We investigated the most efficient way to perform global lat/lon-to-utility lookups for our 2,642 configured utilities. By moving from raw GeoJSON to a Compacted H3 Binary Index, we achieved a 95% reduction in memory usage and near-instant startup times across all environments (Python, Node, Bun, and Browser).
- Total Utilities: 2,643
- Spatial Coverage: 2,642 utilities (99.9%) have valid service area maps (
map.geojson). - Missing Data: Only
ai-utilitylacks a polygon. - Lookup Bottleneck: Loading 2,600+ GeoJSON files into memory is too slow for request-time lookups and consumes excessive RAM.
We generated a global index at H3 Resolution 6 (avg. edge length ~3km).

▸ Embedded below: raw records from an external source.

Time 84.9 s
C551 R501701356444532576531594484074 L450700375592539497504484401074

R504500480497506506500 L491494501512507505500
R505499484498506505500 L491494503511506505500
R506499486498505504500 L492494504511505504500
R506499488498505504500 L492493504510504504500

- Raw Index Size: 1.8 million cells.
- Compacted Index Size: 306,790 cells (By leveraging H3's hierarchy to merge 7 children into 1 parent cell where coverage is identical).
- Format: A custom 3.2MB
.binfile containing a JSON header and rawu64(H3 ID) /u16(Utility Set ID) parallel arrays.

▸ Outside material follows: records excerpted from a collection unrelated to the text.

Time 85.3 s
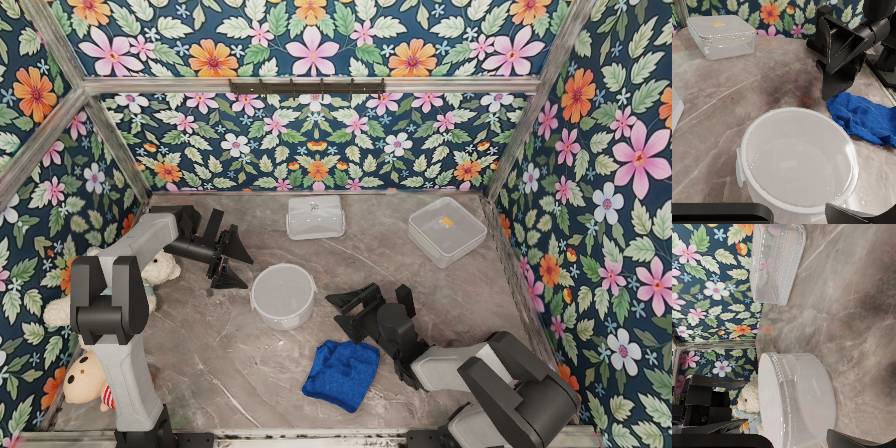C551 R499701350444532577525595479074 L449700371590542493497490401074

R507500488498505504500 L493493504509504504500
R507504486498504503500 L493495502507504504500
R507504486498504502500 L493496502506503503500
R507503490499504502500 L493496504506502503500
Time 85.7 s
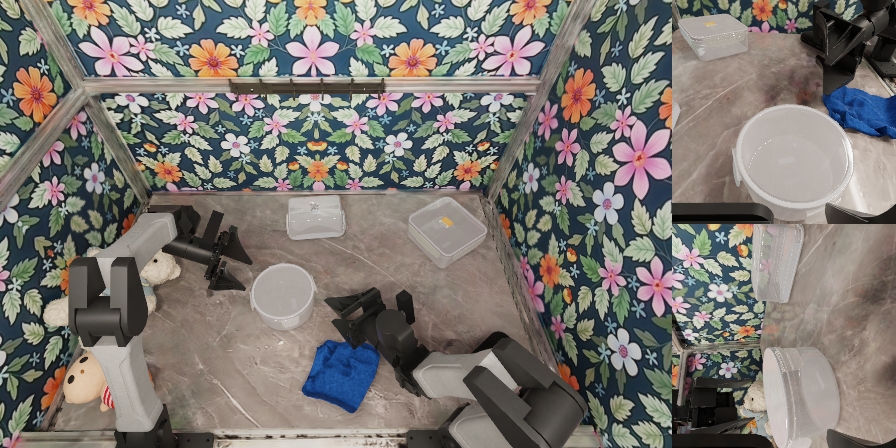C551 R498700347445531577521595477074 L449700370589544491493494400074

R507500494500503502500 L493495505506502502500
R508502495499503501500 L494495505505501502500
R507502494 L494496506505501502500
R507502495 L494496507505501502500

| Strategy | Lookup Speed | RAM Overhead | Load Time | Best For |
|---|---|---|---|---|
| JSON Index (Hash) | ~550k / sec | 63 - 87 MB | ~100ms | High-speed server-side |
| SQLite (B-Tree) | ~130k / sec | ~3.0 MB | < 5ms | Shared/Local DBs |
| Binary (mmap) | ~77k / sec | ~3.0 MB | < 5ms | Python microservices |
| Node.js (TypedArray) | 600k / sec | ~6.0 MB | < 5ms | Node/Bun High-throughput |
| Rust / WASM | ~1M / sec | ~3.2 MB | < 5ms | Browser / Mobile / Edge |
- Memory Efficiency: The jump from JSON strings to raw binary integers (
u64) provided a 20x - 30x memory improvement. - GC Performance: By using Memory Mapping (
mmap) in Python or TypedArrays in JS, we moved the index data off-heap. This tells the Garbage Collector to ignore the 3MB index entirely, preventing GC pauses and "jank" in high-concurrency environments. - Cross-Platform Portability: We successfully implemented a Rust/WASM engine that performs lookups in ~1 microsecond using the same 3.2MB binary file. This allows us to use the exact same lookup logic in a React frontend, a Python backend, or a Node worker.
- File Format: Use the generated
utility_map.bin(3.2MB). - Client-Side: Use the WASM lookup engine.
- Server-Side: Use the Node.js TypedArray approach or Python mmap for zero-copy, shared-memory lookups across multiple worker processes.